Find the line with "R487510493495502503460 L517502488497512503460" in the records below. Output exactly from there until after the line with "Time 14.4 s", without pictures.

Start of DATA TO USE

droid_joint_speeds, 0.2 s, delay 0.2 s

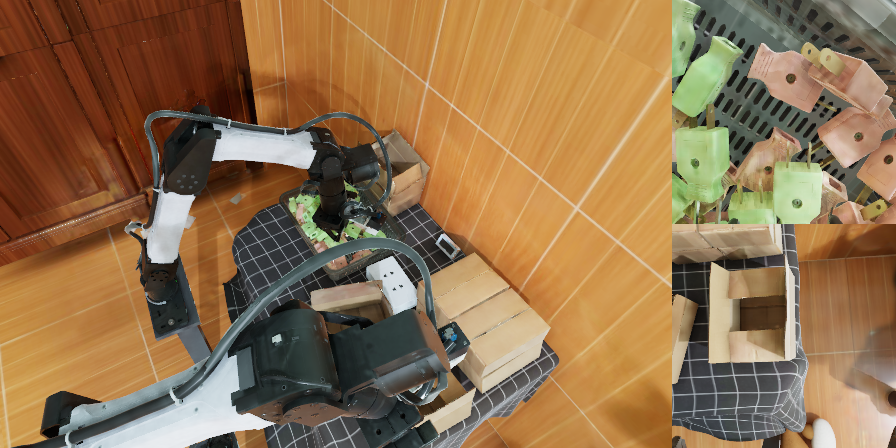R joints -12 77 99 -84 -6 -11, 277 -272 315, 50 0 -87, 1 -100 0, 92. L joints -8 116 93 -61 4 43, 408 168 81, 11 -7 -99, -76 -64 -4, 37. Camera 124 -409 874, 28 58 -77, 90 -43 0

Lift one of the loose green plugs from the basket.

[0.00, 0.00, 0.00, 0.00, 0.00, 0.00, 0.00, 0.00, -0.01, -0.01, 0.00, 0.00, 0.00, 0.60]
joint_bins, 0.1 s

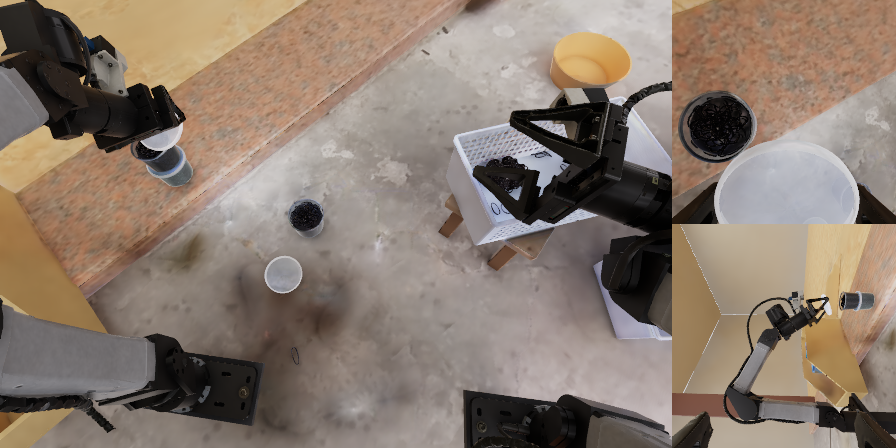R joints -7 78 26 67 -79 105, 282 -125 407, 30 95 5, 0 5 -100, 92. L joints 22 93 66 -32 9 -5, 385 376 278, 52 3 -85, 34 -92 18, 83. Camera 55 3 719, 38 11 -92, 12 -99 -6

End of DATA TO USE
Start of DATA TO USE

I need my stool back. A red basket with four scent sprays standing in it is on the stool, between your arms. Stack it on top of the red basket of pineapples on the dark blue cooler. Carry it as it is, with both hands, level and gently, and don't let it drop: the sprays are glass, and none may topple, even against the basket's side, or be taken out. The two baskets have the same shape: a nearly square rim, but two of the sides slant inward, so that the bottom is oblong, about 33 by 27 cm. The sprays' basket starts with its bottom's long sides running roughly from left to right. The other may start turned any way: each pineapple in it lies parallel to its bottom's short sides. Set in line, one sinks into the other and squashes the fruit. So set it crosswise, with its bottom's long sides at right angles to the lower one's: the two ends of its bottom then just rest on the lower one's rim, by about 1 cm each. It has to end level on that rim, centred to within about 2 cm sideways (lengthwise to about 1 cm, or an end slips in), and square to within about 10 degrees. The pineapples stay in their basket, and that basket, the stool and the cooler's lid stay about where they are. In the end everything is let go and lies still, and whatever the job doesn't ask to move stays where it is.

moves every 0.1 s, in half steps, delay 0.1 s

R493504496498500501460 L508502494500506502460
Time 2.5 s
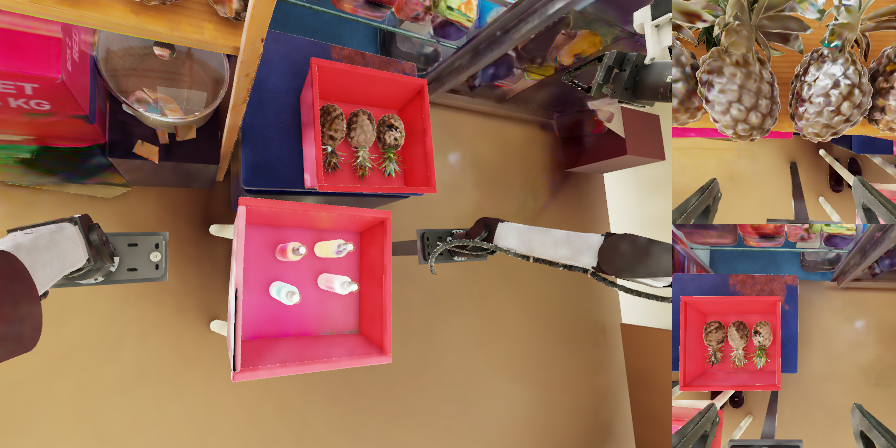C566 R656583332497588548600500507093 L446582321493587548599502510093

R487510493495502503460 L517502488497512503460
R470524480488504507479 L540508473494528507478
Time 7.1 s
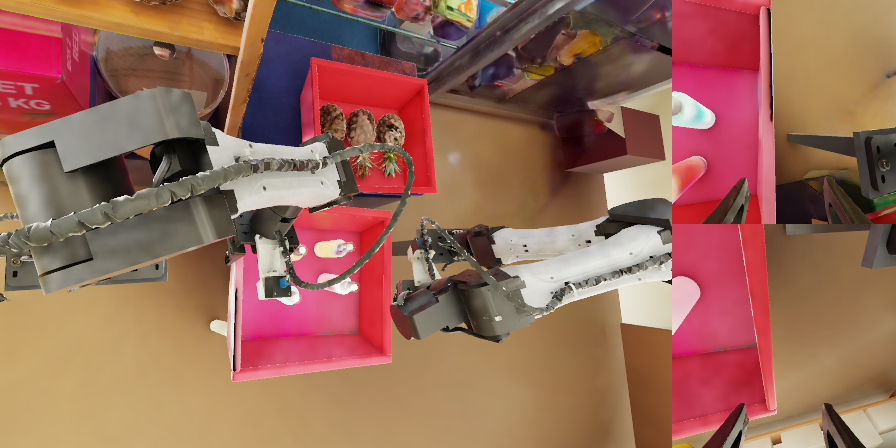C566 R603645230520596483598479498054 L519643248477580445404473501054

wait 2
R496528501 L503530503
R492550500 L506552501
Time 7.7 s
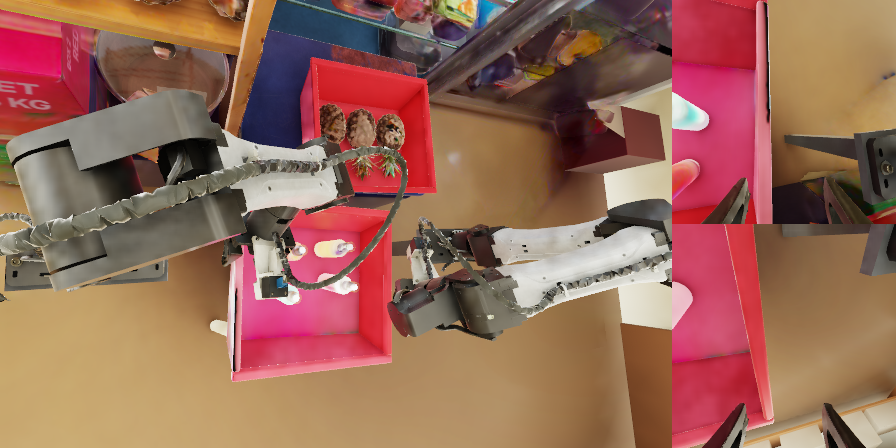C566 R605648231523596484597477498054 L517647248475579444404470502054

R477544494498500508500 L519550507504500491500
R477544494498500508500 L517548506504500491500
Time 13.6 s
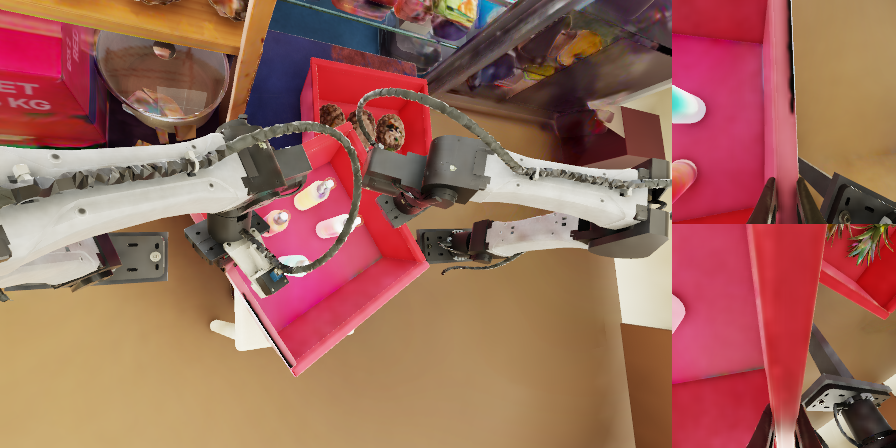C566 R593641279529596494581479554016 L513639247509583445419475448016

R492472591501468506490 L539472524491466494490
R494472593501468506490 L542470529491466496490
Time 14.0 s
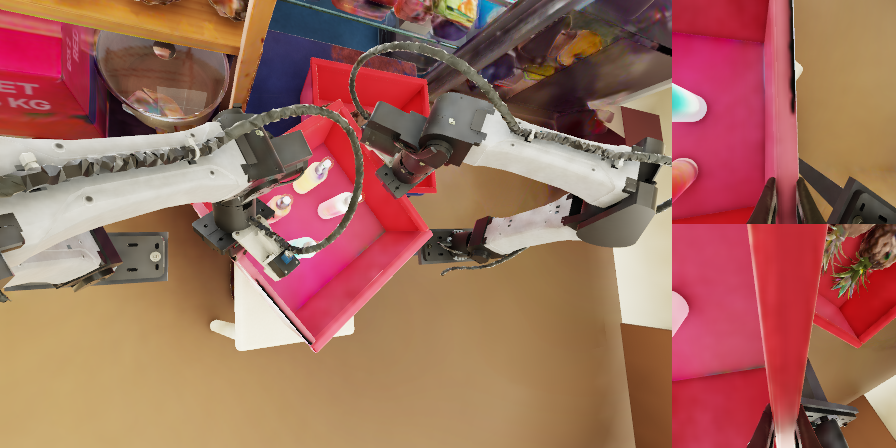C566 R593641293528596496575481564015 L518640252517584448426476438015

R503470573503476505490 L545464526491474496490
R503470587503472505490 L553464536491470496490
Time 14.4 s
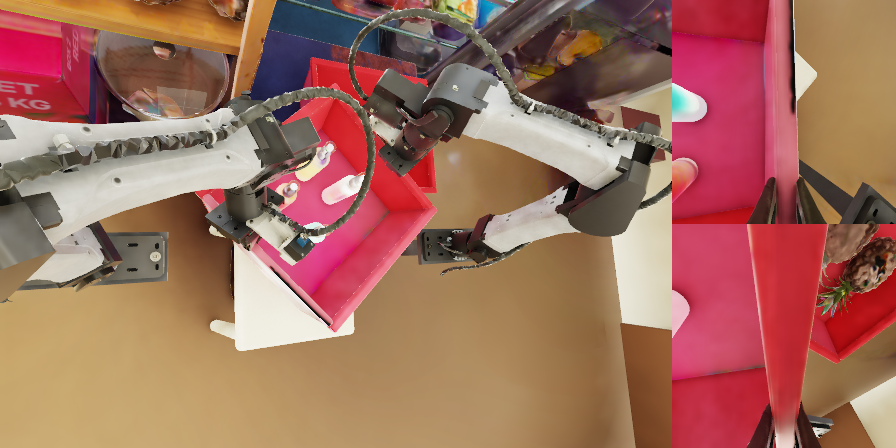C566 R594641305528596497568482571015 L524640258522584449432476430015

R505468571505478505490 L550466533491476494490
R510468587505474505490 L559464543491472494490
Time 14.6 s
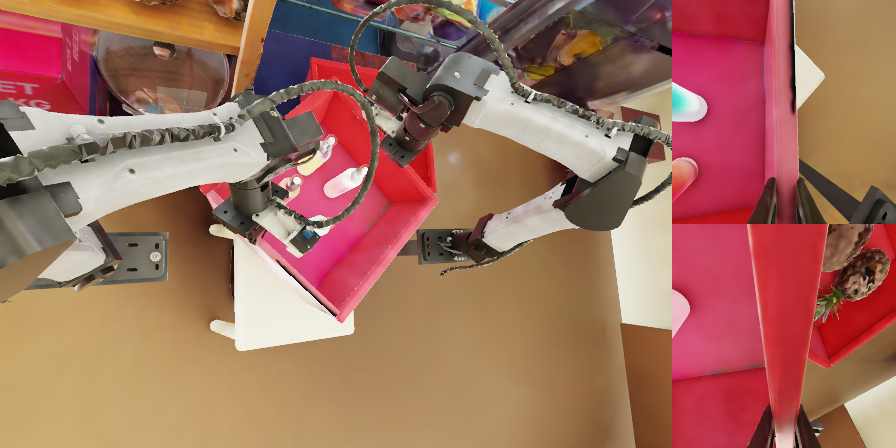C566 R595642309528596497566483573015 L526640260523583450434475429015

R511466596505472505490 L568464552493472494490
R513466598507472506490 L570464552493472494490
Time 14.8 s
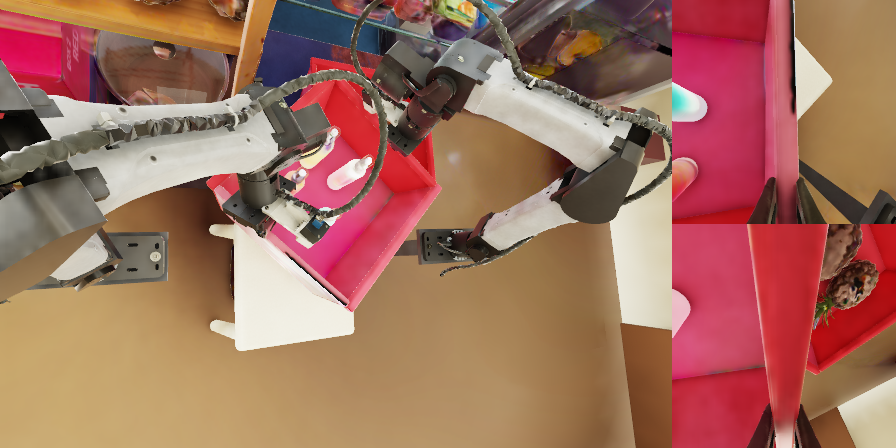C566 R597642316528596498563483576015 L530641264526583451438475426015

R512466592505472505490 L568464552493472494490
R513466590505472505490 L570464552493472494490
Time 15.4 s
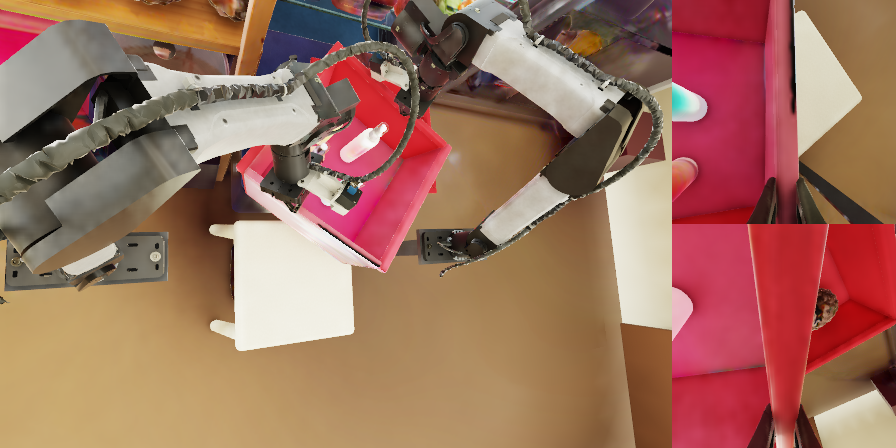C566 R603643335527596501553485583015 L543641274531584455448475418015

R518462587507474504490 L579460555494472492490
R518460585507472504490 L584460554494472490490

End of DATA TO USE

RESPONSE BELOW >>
R487510493495502503460 L517502488497512503460
R470524480488504507479 L540508473494528507478
Time 7.1 s
C566 R603645230520596483598479498054 L519643248477580445404473501054

wait 2
R496528501 L503530503
R492550500 L506552501
Time 7.7 s
C566 R605648231523596484597477498054 L517647248475579444404470502054

R477544494498500508500 L519550507504500491500
R477544494498500508500 L517548506504500491500
Time 13.6 s
C566 R593641279529596494581479554016 L513639247509583445419475448016

R492472591501468506490 L539472524491466494490
R494472593501468506490 L542470529491466496490
Time 14.0 s
C566 R593641293528596496575481564015 L518640252517584448426476438015

R503470573503476505490 L545464526491474496490
R503470587503472505490 L553464536491470496490
Time 14.4 s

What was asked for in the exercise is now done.